Full Year 2021 Highlights:
- Total revenue was $7.22 billion for 2021 versus $3.78 billion in 2020. Revenue before fuel surcharge of $6.47 billion was up 86% compared to the prior year.
- Operating income totaled $889.2 million, or 14% of revenue before fuel surcharge, an increase of 113% compared to $416.6 million and 12% of revenue before fuel surcharge in the prior year. The increase is mainly attributable to the contributions from acquisitions, including a bargain purchase gain of $193.5 million, and despite a decrease in the Canadian Emergency Wage Subsidy of $40.0 million and an expense recognized on the mark-to-market of the DSUs of $22.9 million.
- Net income was $664.4 million, or $6.97 per diluted share, compared to $275.7 million, or $3.03 per diluted share a year earlier.
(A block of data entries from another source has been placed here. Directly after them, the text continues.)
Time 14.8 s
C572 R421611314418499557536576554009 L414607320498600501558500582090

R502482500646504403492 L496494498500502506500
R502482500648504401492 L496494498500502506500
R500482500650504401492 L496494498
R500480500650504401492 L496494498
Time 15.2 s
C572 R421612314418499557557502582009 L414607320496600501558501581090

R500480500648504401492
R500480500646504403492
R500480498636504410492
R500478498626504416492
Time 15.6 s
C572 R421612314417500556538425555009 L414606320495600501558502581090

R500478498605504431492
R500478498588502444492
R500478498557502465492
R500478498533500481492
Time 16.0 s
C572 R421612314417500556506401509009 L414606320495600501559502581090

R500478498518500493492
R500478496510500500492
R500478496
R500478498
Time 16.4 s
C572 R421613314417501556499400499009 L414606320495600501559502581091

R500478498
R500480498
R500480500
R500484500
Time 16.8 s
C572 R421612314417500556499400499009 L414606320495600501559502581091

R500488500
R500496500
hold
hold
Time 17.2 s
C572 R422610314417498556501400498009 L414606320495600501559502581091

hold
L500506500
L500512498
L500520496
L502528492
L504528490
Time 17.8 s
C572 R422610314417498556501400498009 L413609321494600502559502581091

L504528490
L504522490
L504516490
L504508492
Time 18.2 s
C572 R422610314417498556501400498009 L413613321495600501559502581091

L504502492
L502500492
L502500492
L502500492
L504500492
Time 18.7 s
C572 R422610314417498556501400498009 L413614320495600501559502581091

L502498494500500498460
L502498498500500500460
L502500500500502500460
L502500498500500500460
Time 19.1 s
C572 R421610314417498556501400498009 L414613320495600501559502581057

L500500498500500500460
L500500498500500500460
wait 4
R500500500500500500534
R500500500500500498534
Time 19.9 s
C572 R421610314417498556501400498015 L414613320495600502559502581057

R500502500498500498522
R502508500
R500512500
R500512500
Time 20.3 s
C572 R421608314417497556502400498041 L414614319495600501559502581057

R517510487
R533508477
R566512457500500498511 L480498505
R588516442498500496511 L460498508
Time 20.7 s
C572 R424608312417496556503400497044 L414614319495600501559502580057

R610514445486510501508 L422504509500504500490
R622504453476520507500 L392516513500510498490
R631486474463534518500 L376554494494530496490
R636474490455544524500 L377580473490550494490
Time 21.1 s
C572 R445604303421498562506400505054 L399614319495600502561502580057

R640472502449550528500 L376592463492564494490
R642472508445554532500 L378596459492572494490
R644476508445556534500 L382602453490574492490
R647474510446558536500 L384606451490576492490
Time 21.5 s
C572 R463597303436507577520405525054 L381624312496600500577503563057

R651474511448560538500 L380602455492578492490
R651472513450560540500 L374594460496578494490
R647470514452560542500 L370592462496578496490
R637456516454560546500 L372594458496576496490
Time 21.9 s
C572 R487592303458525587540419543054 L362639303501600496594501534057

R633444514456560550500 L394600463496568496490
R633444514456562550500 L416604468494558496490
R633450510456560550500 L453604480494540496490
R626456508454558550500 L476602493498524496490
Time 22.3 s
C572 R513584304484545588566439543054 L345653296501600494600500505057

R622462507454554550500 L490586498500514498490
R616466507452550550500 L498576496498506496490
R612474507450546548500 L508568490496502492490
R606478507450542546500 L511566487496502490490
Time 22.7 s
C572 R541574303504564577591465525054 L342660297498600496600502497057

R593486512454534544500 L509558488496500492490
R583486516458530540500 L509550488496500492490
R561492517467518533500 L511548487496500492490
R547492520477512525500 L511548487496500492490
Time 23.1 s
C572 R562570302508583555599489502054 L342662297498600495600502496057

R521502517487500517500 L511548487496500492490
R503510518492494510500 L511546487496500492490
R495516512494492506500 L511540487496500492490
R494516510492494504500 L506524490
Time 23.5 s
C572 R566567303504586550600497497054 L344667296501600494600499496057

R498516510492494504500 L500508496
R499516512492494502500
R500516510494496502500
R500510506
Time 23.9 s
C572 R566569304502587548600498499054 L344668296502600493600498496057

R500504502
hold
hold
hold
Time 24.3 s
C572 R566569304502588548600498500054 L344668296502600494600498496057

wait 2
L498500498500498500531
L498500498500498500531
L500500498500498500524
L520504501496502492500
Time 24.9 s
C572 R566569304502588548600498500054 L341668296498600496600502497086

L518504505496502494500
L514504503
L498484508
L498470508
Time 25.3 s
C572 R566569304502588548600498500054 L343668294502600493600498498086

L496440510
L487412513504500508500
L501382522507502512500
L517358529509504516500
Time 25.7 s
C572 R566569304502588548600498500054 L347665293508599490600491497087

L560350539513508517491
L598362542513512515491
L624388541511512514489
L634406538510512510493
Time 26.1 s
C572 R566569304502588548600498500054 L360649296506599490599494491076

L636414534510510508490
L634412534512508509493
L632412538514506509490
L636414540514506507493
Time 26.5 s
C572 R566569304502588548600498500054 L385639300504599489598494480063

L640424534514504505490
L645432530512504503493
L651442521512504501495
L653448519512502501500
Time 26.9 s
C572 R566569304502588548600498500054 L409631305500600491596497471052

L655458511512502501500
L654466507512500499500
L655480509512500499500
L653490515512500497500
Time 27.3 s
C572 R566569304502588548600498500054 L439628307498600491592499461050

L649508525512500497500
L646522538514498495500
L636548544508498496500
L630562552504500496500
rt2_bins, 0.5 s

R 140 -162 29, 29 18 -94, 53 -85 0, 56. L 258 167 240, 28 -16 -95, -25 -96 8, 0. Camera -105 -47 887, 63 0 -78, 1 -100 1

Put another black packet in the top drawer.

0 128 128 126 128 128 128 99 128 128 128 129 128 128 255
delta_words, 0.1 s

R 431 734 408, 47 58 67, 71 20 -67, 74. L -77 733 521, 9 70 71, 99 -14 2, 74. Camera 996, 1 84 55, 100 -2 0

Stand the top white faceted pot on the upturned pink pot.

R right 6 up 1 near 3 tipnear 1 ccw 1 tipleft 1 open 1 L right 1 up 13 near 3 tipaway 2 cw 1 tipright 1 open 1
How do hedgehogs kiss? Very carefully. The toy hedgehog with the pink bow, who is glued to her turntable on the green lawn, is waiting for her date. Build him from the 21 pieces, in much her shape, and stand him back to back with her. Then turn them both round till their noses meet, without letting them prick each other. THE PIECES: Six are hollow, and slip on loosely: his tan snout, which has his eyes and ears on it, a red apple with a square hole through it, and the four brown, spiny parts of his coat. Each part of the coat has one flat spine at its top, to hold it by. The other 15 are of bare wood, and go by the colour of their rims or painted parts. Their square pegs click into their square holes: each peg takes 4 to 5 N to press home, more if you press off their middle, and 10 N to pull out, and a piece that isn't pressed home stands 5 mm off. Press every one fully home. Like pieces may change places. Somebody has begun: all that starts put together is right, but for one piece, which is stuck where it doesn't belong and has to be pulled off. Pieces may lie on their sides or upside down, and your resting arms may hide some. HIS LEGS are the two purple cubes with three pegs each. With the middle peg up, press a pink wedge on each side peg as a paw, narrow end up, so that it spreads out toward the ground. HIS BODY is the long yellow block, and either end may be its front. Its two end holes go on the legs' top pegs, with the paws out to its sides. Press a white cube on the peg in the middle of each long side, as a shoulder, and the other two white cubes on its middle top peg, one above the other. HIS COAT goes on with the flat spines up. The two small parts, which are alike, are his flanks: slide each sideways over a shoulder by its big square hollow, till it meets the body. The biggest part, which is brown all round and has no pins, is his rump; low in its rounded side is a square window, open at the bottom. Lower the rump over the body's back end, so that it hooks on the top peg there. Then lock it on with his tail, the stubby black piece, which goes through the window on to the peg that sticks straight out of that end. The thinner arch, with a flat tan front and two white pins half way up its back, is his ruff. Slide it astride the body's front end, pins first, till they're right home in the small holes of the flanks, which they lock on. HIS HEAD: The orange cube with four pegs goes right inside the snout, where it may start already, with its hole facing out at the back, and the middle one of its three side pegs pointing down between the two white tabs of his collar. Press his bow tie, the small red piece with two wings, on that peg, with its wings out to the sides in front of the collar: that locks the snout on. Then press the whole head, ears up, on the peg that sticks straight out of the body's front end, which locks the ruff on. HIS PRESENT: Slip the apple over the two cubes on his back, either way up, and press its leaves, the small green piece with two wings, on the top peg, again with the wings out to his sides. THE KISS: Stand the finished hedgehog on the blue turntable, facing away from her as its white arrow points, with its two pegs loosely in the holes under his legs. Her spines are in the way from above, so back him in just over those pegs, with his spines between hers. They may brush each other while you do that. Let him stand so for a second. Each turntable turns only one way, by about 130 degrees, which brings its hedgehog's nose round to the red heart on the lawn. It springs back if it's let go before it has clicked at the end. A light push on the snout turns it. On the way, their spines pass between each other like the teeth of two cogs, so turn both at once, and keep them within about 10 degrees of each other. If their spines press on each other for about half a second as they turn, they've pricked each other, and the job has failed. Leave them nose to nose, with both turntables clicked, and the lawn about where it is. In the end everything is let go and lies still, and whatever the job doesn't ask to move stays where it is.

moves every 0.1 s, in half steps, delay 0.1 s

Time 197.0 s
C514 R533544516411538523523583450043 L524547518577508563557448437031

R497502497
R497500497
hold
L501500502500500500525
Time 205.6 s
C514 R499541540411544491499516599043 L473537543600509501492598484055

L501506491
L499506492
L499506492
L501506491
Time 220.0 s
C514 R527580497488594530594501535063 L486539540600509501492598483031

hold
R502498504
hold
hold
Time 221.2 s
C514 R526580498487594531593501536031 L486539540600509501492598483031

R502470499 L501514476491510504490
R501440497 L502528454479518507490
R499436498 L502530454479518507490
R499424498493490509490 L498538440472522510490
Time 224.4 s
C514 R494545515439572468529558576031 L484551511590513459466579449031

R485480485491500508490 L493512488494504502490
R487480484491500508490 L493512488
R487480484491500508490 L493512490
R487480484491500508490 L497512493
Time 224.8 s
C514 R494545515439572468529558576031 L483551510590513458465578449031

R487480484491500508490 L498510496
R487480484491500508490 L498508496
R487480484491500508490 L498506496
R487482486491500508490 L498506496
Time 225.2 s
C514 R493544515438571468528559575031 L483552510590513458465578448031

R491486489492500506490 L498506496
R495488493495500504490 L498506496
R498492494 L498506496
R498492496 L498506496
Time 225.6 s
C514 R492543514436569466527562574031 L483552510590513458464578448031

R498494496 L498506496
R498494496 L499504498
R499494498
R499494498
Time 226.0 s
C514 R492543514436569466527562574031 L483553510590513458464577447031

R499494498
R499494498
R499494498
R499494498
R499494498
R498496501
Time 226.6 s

Adjusted net income and Adjusted EPS, non-IFRS measures, were $498.3 million, or $5.23 per diluted share, compared to $299.8 million, or $3.30 per diluted share the prior year period.
- During 2021, total revenue grew 21% for Package and Courier, 378% for Less-Than-Truckload, 24% for Truckload and 76% for Logistics relative to the prior year. Operating income was up 38% for Package and Courier, 449% for Less-Than-Truckload, 12% for Truckload and 69% for Logistics.
Summary:
TFI International (TFII-T) was a known entity to me when I worked in the technology sector. One of our target markets was the trucking industry. TFI International was acquiring our customers and prospects at a rapid pace, and they seemed to integrate their acquisitions very well. As an investor, they first came on our radar in 2020 when we noticed that they were knocking on the door of becoming a DGI candidate and meeting our ten-year dividend growth streak criteria. We were fortunate to initiate a position at that time and ride the ecommerce wave over the next few years. During that time, TFI International continued to acquire and integrate, growing their earnings at an even faster rate. It has only been recently that the company’s fundamentals and stock price came back in alignment.
Coming off an amazing 2021 with an over 100% return on its stock price, it was only a matter of time until TFII-T’s P/E came back closer to its historical average. As of last Thursday, the company’s stock price was down ~-27% YTD bringing its P/E down below its ten-year average.
Trucking likes high growth and high inflation economies both of which are under pressure currently. Short term investors looking to initiate or add to their positions must be aware that both growth and inflation rates of change are decelerating which means there may be more bad news to come for this sector. Longer term investors are watching carefully. Based on the fundamentals alone, the company appears ‘sensibly priced’ today.